Cette distinction est essentielle en savonnerie artisanale. Un signalement réglementaire ne valide ni n’invalide automatiquement une matière première naturelle, un procédé de saponification ou une famille complète de produits. Il impose d’identifier précisément la formule et le motif de l’alerte.

Le TPO montre que la conformité évolue après la mise au point

Cosmetics Business rapporte que l’interdiction du TPO est entrée en vigueur en Grande-Bretagne le 15 août 2026, avec l’interdiction de mettre sur le marché des produits qui en contiennent. Le TPO est associé aux produits pour les ongles en gel. Sa classification comme substance CMR toxique pour la reproduction a conduit à son interdiction dans les cosmétiques selon la source.

La conséquence méthodologique est directe: une formule conforme lors de sa conception peut nécessiter une réévaluation lorsqu’une restriction change. La conformité ne peut donc pas être traitée comme une étape unique, effectuée avant le premier lot puis archivée.

Pour une marque de cosmétiques solides ou de savons artisanaux, il est nécessaire de vérifier au minimum:

  • la composition exacte de chaque référence encore vendue;
  • la présence éventuelle de substances faisant l’objet d’une interdiction récente;
  • la cohérence entre la formule réellement fabriquée et les informations communiquées sur le produit;
  • les références utilisant des matières premières communes à plusieurs recettes;
  • le statut réglementaire applicable au marché ciblé.

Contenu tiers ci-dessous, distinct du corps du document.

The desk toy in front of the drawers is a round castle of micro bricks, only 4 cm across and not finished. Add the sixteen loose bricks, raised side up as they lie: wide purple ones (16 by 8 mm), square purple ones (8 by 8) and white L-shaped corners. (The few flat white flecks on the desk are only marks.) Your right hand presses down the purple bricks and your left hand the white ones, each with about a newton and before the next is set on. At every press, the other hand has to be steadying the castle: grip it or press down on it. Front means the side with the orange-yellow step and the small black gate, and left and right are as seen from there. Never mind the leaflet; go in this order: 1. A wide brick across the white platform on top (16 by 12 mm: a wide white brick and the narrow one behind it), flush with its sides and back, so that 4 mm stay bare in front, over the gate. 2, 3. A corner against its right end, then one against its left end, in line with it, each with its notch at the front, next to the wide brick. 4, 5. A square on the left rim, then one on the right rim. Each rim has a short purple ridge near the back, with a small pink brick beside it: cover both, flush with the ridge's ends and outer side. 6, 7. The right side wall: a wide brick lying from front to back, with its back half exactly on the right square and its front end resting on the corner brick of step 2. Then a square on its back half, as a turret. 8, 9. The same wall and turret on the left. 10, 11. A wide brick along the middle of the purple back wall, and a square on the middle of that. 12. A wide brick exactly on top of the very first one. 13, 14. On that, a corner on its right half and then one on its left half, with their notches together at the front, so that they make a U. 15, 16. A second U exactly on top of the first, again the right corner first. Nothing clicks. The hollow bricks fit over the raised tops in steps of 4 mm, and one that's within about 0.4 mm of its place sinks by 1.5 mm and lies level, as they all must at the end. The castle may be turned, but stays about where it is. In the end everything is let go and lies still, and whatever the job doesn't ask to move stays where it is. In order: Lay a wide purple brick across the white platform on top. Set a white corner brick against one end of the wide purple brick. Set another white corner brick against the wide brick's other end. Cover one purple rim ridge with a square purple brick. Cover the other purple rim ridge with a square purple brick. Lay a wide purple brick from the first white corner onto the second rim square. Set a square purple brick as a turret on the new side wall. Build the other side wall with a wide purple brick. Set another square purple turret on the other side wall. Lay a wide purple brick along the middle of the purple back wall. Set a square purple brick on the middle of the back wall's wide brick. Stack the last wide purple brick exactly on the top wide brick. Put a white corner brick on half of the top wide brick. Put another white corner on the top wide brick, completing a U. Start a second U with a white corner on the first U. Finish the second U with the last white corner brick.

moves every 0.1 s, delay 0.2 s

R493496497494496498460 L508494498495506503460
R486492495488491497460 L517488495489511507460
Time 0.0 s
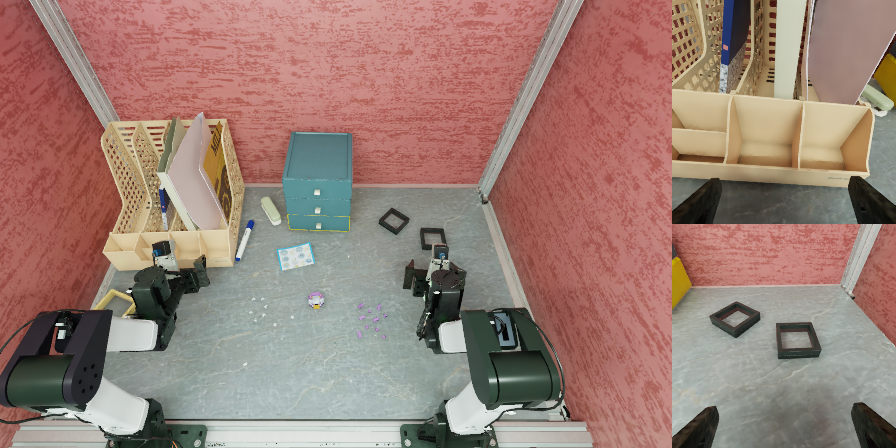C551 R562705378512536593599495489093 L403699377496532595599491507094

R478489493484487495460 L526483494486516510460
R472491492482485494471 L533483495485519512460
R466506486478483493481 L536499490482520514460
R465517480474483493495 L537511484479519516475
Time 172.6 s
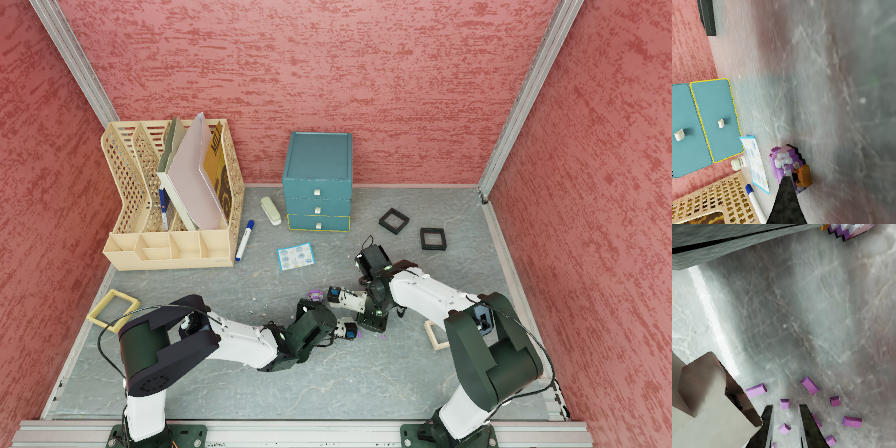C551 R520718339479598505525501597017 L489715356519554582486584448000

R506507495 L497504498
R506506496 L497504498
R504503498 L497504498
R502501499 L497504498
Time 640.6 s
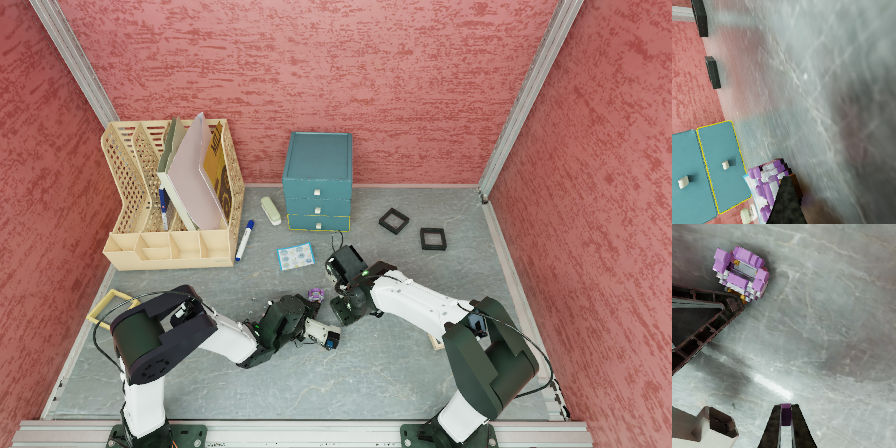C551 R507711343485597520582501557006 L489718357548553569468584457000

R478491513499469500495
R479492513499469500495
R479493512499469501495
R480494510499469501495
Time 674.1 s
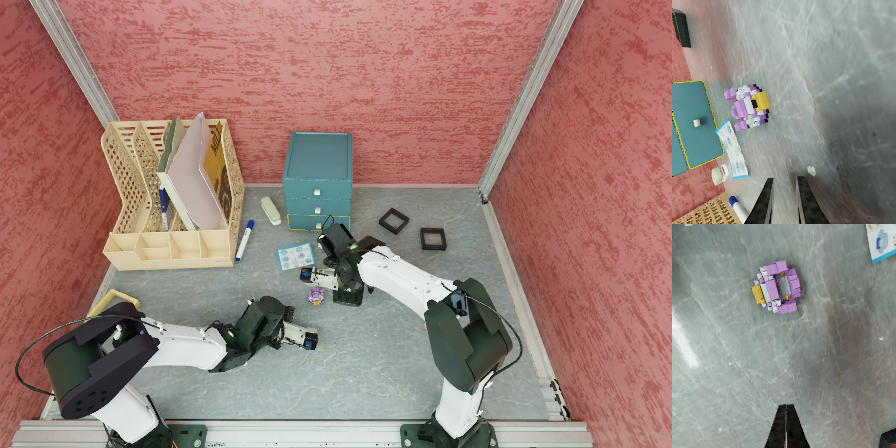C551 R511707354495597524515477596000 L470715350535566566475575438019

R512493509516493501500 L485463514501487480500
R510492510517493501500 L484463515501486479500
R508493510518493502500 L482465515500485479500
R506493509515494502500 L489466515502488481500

Cette logique concerne également les petites productions. Une gamme courte réduit le volume de contrôle, mais ne supprime pas l’obligation de suivre les évolutions applicables aux ingrédients employés. Le risque opérationnel apparaît lorsqu’une même matière première est intégrée à plusieurs formules sans révision globale du portefeuille.

La règle de formulation à retenir

Le contrôle d’un cosmétique ne s’arrête pas à la validation initiale de la recette. Chaque changement de statut d’un ingrédient peut modifier la situation d’un produit déjà commercialisé.

Point à vérifierLecture correcte
Alerte Safety GateElle concerne un produit, un lot ou une formule identifiée
Part de 36 %Elle mesure la proportion d’alertes attribuées aux cosmétiques en 2025
Lilial et TPOLeur interdiction peut expliquer certains signalements
Formule déjà contrôléeElle doit rester suivie lorsque la réglementation évolue
Produit naturel ou artisanalCes qualificatifs ne remplacent pas la vérification réglementaire

La règle d’or est donc simple: une formule n’est pas définitivement conforme parce qu’elle a déjà été contrôlée; elle doit rester documentée et réévaluée tant que le produit est vendu.